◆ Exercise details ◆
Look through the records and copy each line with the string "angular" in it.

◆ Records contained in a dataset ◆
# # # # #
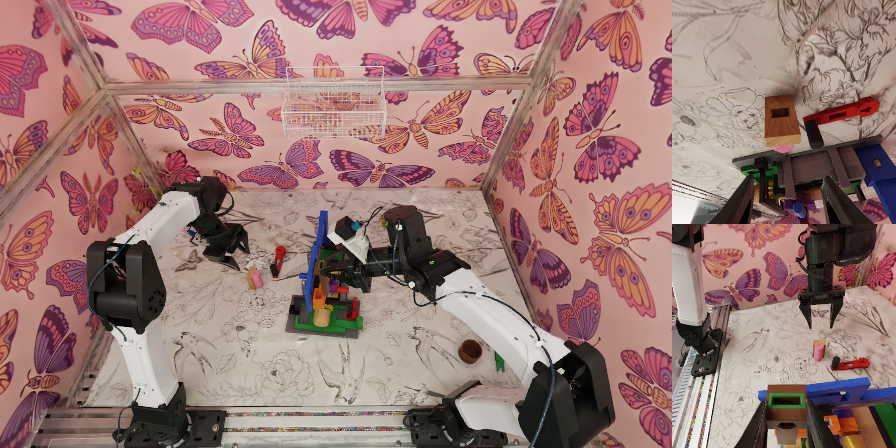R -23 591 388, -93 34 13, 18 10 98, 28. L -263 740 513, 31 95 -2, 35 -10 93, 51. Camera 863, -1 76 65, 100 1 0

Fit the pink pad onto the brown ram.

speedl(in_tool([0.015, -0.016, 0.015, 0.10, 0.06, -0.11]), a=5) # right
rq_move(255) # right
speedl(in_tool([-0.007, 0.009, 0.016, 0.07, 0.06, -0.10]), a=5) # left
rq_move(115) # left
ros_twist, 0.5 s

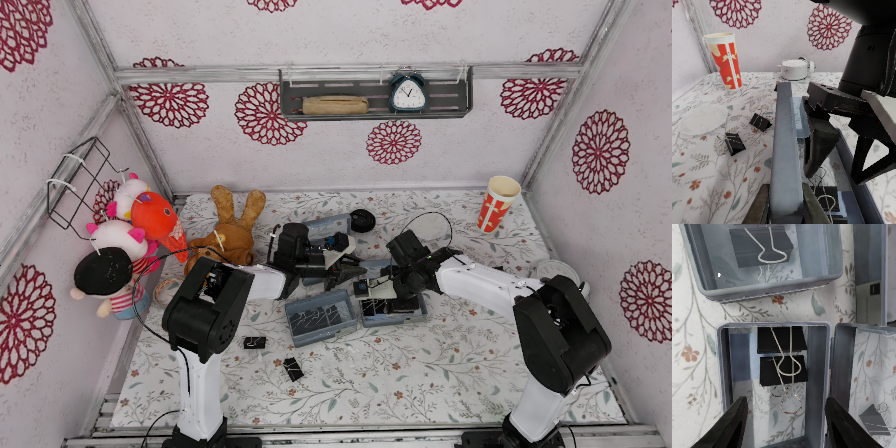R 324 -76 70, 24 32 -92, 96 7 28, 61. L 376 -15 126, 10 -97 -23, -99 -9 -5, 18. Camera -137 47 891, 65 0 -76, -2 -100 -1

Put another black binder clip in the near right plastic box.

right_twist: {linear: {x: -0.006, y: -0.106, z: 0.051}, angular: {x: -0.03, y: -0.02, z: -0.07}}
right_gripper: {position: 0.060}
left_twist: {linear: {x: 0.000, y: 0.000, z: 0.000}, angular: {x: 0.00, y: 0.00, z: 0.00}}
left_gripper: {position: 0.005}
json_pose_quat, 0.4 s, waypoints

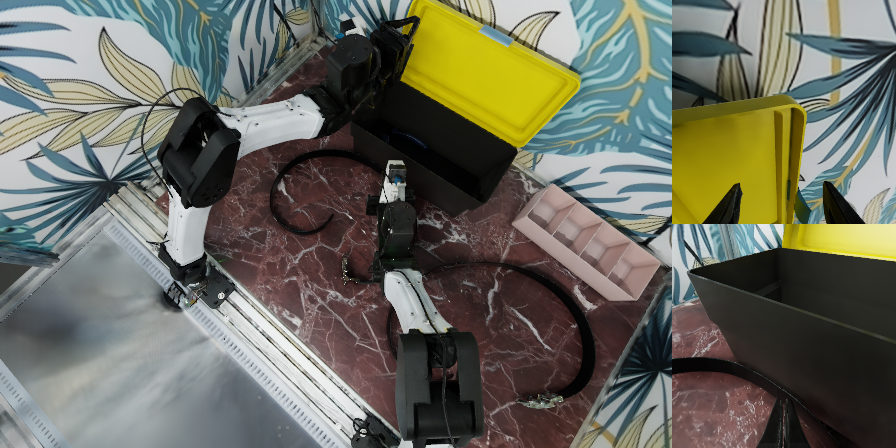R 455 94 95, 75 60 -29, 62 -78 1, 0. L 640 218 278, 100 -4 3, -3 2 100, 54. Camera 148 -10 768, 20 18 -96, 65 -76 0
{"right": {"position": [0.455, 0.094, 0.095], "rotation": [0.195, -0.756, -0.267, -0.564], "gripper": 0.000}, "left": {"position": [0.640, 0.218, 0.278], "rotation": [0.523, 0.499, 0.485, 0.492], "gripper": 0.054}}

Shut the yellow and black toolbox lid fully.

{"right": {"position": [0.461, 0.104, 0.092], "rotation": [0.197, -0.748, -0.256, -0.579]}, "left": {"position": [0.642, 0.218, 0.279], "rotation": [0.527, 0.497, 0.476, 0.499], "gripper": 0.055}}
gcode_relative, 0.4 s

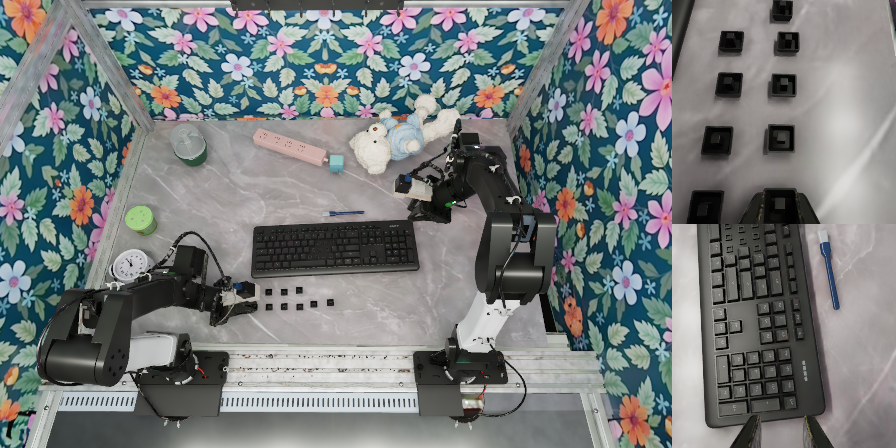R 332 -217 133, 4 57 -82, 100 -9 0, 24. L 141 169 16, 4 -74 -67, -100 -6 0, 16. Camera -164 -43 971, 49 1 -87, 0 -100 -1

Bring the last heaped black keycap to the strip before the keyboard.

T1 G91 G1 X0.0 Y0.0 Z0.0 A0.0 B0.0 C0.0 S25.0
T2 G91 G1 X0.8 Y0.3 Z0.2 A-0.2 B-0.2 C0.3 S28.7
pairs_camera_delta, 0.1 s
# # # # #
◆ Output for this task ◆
right_twist: {linear: {x: -0.006, y: -0.106, z: 0.051}, angular: {x: -0.03, y: -0.02, z: -0.07}}
left_twist: {linear: {x: 0.000, y: 0.000, z: 0.000}, angular: {x: 0.00, y: 0.00, z: 0.00}}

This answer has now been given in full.